When Stephen Mannering, the rebel officer who had given the order for the seizure of Colonel Washington's house, inquired how many prisoners had been taken there, and how they were armed, he was told fourteen, with "guns loaden." Whereupon he exclaimed that if he had been there with fourteen men, he would "uphold the house from five hundred men, or else die at their feet."
Mannering furthermore expressed the opinion that "General Ingram was a cowardly, treacherous dog for laying down his arms, or otherwise he would die himself at the face of his enemies."

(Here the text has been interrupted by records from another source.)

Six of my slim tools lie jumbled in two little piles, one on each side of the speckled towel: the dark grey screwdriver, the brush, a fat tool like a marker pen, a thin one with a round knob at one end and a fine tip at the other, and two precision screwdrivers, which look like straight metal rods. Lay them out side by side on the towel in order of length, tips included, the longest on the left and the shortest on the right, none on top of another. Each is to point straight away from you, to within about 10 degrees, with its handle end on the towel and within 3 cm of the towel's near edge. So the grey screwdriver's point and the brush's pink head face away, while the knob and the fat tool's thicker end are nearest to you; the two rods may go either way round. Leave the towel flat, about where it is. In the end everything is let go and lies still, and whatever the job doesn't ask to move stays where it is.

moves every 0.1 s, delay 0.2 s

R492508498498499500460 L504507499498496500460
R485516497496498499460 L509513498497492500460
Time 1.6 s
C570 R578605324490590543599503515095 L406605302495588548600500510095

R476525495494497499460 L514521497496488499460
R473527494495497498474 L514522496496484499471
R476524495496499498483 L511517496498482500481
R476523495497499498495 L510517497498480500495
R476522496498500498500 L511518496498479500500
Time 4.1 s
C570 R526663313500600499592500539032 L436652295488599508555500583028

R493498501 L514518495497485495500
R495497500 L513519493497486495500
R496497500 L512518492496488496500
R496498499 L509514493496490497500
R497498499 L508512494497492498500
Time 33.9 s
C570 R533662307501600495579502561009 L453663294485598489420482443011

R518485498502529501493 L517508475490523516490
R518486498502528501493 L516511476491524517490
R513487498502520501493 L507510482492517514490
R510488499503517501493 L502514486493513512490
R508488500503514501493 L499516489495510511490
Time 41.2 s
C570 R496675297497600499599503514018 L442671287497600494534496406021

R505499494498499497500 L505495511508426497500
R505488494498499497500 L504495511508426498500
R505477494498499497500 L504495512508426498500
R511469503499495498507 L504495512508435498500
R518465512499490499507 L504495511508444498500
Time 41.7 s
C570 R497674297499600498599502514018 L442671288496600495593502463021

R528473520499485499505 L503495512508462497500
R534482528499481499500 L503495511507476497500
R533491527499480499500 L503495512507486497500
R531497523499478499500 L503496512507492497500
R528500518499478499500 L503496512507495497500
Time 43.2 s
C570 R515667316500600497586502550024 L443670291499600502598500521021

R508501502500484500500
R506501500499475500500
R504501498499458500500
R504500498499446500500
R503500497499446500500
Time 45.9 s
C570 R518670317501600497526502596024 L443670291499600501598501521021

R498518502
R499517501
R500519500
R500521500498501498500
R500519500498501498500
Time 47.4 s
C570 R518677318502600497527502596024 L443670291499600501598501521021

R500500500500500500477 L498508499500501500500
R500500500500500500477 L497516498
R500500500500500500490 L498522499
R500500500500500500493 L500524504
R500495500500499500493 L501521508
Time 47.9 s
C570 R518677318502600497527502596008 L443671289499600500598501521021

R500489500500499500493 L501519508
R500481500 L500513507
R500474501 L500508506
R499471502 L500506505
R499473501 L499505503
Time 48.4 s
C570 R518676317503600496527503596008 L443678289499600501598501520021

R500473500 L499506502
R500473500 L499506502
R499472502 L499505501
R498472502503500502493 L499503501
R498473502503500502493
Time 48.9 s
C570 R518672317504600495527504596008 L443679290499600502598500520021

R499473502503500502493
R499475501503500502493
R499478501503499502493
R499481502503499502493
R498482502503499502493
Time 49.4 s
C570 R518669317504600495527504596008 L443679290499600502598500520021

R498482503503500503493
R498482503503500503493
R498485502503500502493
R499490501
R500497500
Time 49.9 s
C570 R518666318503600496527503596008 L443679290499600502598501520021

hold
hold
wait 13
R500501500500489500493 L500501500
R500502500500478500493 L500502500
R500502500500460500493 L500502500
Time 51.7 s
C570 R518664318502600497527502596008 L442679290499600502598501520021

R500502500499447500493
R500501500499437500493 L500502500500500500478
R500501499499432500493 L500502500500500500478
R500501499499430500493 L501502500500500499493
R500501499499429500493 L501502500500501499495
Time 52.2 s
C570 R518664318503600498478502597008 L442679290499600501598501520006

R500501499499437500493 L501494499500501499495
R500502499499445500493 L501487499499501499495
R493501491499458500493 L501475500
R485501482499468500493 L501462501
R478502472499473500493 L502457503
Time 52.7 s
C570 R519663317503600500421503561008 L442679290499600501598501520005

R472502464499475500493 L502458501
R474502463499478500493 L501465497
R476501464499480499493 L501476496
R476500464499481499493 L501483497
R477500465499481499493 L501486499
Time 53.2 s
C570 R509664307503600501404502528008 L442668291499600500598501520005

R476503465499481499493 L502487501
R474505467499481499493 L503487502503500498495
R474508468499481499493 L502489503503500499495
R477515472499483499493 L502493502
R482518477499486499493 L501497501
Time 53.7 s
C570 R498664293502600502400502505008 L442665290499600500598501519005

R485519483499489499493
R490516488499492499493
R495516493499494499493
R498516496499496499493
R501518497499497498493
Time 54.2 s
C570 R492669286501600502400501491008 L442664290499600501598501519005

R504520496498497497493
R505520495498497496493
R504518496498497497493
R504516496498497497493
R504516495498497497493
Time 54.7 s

John Pygott, of Henrico, showed how far from recantation he was by uttering a curse against all men who would not "pledge the juice and quintessence of Bacon."
XV.
PEACE RESTORED.
About the time of meeting of the "Green Spring" Assembly, a small fleet arrived from England, bringing the long-looked-for "red-coats" and also three gentlemen--Sir John Berry, Colonel Herbert Jeffreys, and Colonel Francis Moryson--commissioned by the King to inquire into and report upon the state of affairs in the colony. His Majesty's "red-coats" found that their services were not needed, but the conciliatory attitude of the "Commissioners" doubtless aided in restoring peace, and their official report makes interesting reading. In a tactful address to the Assembly they expressed the hope that the "debates and consultations" of that body might be for the "glory of God, the honor of his most sacred Majesty, and the happy restoration, public good, and long lasting welfare and resettlement of this so miserable, shattered, and lacerated colony," and that the Assembly might gain for itself the "name and memorable reputation of the _healing_ Assembly," and in order that it might be the "more truly styled so," the Commissioners advised that it would thoroughly "inspect and search into the depth and yet hidden root and course of these late rebellious distempers that have broke out and been so contagious and spreading over the whole country," that it might thus decide "what apt and wholesome laws" might be "most properly applied, not only to prevent the like evil consequences for the future but also effectually to staunch and heal the fresh and bleeding wounds these unnatural wars have caused among you, that there may as few and small scars and marks remain, as you in your prudent care and tenderness can possibly bring them to."